Opublikowany: 14 grudnia 2019 14:51 przez: David Aaron Brake 3,0 z 5
  • 3.29 Ocena społeczności
  • 7 Oceniono album
  • 4 Dałem mu 5/5
Prześlij swoją ocenę jedenaście

Leray, utwór otwierający najnowszą składankę Trippie Redd, List miłosny do Ciebie 4 , zaczyna się od tego, że urodzony w Ohio raper przekazuje wiadomość mówioną do byłego. To była miłość od pierwszego wejrzenia i cierpienie po dwóch miesiącach, recytuje, gdy w tle gra gitara akustyczna. Przesłanie Trippie wciąż się rozwija - W każdym razie najlepszą częścią nas byłem ja / Kiedy byłeś ze mną, byłeś geniuszem / Teraz beze mnie musisz żyć jak idiota, mówi Redd w czymś, co może być najbardziej infantylną miłością list w historii rapu. Brzmi to prawie tak, jakby Trippie zaczął swój monolog, nie wiedząc, jak to się skończy.



Niestety jest to reprezentatywne dla problemów występujących w ramach 21-ścieżkowego projektu.








Na ALLTY4 Trippie zabiera nas w emocjonalną podróż przez swój własny zawód miłosny i doświadczenia związane z poruszaniem się po nowym samotnym życiu. W ciągu godziny Trippie prowadzi nas przez kolejkę górską - depresja i beznadziejność szybko ewoluują w nienawiść i wściekłość. To imponujący wyczyn, który jest w pewnym stopniu udany - uczucia, które wyraża w tym projekcie, wydają się autentyczne - ale niekoniecznie są odkrywcze.
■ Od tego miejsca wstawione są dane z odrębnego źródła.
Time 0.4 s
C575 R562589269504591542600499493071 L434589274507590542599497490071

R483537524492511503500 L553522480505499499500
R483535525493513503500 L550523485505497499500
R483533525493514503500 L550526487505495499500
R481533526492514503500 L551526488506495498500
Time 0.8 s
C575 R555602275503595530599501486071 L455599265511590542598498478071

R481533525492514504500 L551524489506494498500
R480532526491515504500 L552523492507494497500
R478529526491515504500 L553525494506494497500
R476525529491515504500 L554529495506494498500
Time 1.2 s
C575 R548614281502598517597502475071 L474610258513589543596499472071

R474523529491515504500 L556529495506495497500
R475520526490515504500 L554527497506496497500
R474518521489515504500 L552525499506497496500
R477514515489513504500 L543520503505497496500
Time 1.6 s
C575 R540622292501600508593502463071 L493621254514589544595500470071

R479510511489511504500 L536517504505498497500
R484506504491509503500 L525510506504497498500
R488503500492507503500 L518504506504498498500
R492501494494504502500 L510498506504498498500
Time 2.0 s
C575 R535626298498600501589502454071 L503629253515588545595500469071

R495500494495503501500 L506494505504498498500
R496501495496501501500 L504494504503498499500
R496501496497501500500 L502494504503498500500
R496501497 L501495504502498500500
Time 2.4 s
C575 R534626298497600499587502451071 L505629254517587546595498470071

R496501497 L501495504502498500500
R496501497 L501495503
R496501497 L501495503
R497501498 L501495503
Big 14 daje fanom posmak jego bardziej tradycyjnych piosenek, z singlowymi balladami, takimi jak Who Needs Love i Hate Me, które zawierają wers z YoungBoy Never Broke Again, z których oba pokazują mistrzostwo Trippie w zakresie tonów inspirowanych emo, pozostałości z SoundCloud era jego kariery.

Jakkolwiek chaotyczne mogłoby się wydawać zerwanie, ALLTY4 brakuje mu spójności niezbędnej do przemyślanego wyrażenia niektórych zawiłości miłości i relacji. Projekt jest zaśmiecony sztampowymi utworami, które służą bardziej jako wypełniacz niż wciągający dialog. Utwory takie jak Love Me More i Til The End of Time są próbami hymnów popowych inspirowanych postem Malone, ale manifestują się jako zbiór i destylacja oklepanych motywów.
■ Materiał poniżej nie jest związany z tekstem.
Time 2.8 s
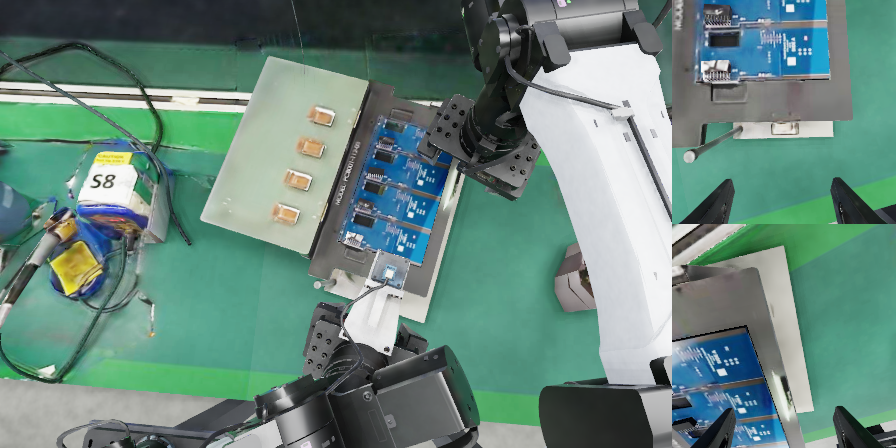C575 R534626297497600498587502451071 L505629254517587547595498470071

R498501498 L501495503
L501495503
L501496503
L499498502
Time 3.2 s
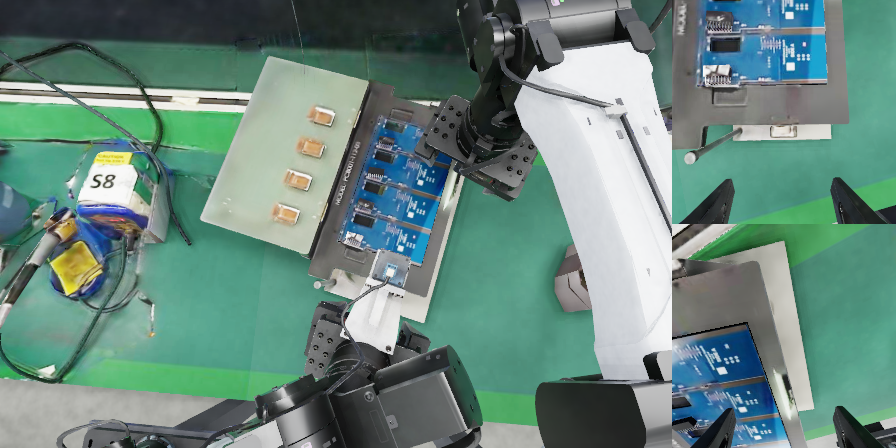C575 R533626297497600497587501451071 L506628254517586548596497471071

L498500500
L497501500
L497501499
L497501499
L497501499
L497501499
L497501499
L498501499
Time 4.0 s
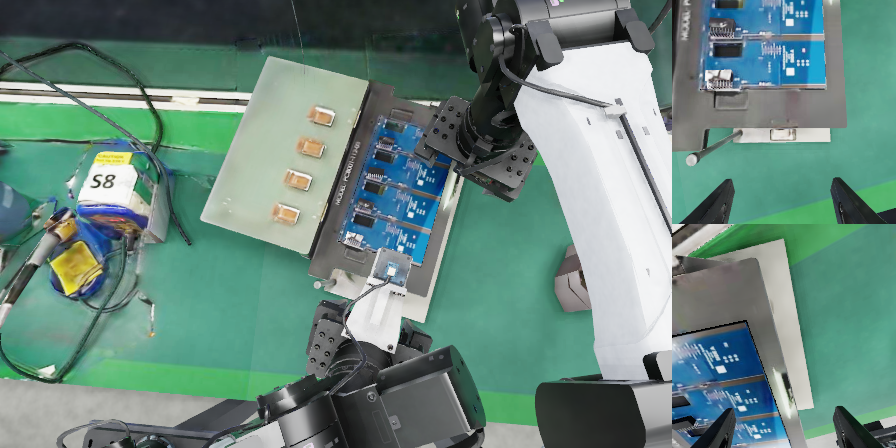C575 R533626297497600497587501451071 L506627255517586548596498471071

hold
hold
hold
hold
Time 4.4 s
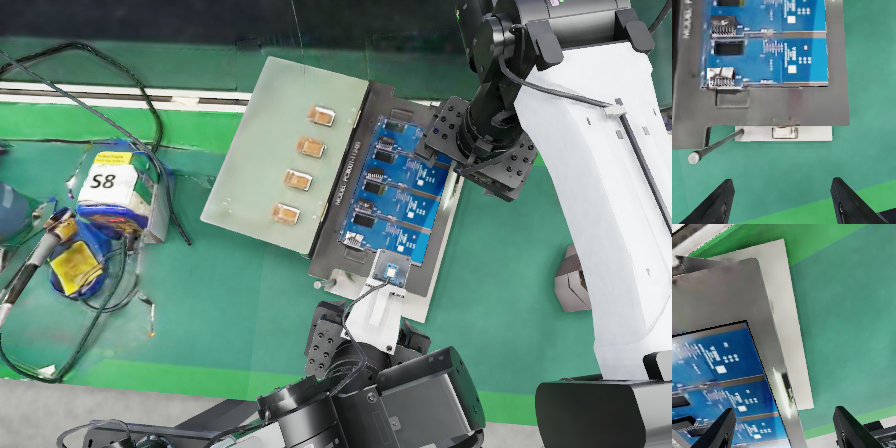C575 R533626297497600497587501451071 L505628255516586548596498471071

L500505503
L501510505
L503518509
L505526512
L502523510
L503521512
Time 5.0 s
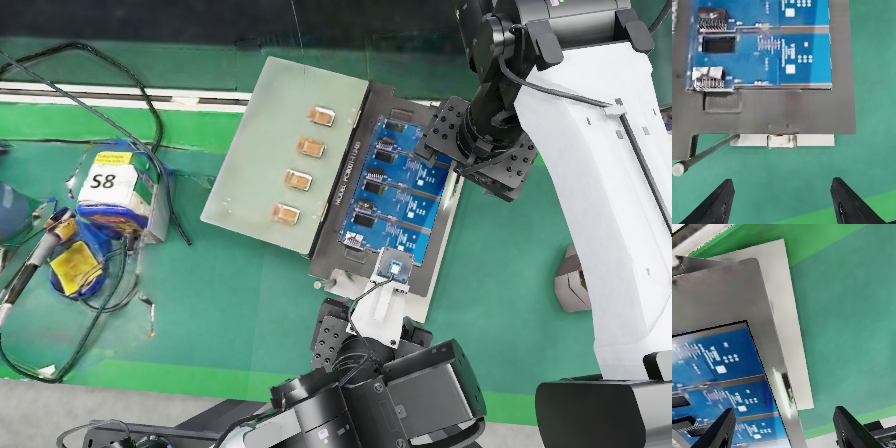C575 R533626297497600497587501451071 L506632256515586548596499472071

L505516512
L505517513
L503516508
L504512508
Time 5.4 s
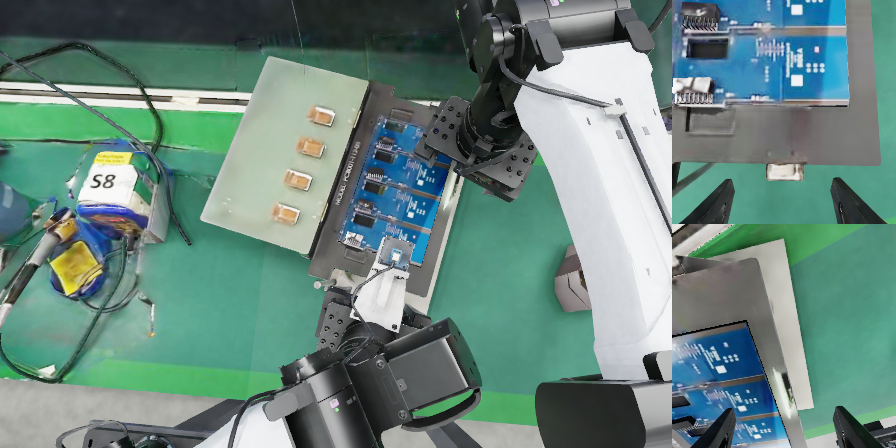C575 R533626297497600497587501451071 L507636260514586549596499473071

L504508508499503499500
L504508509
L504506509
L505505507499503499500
Sukces w tym projekcie pojawia się, gdy Trippie kołysze się od monotonii melodyjnych instrumentalnych, zamiast tego skłania się ku syntezatorom ściernym i perkusji staccato. Grinch łączy wściekłego Trippie Redda z apokaliptycznym rytmem Pi’erre Bourne, tworząc krótką, ale wybuchową prezentację. Follow The Grinch, to urzekający wspólny utwór Trippie z DaBaby, Death, a także jeden z nielicznych momentów na mixtape'ie, w którym Trippie zdaje się podążać za przemyśleniem aż do końca.

Ale to krótkotrwały moment, ponieważ kolejne dwa utwory RMP i M, z udziałem Lil Yachty i Pi’erre Bourne, umieszczają nas z powrotem w cyklu letnich i nijakich dźwięków. W całym projekcie współpracownicy są bardzo niekonsekwentni. Niektóre wersety gościnne dodają potrzebnej różnorodności, jak wkład Tory'ego Laneza w Sickening i chrapliwy plucie Lil Wopa w utworze The Jungle Book. Innym razem wydawało się, że artyści biorący udział w przedstawianiu zostali potraktowani jako refleksja - Smokepurpp, Lil Mosey i późny Juice WRLD są używane w konwencjonalny i nieciekawy sposób.



Rapujące i śpiewające talenty Trippie nie podlegają dyskusji ALLTY4 - z łatwością skompiluje zadowalającą i słuchalną piosenkę, ale w projekcie brakuje przewodniego tematu. Przez większą część mixtape'a Trippie wydaje się być nieświeży i powściągliwy, frustrujący, od czasu do czasu oferuje przebłysk prawdziwej obietnicy, momenty, które niestety są zagubione i zapomniane w ramach ogólnie łagodnego projektu.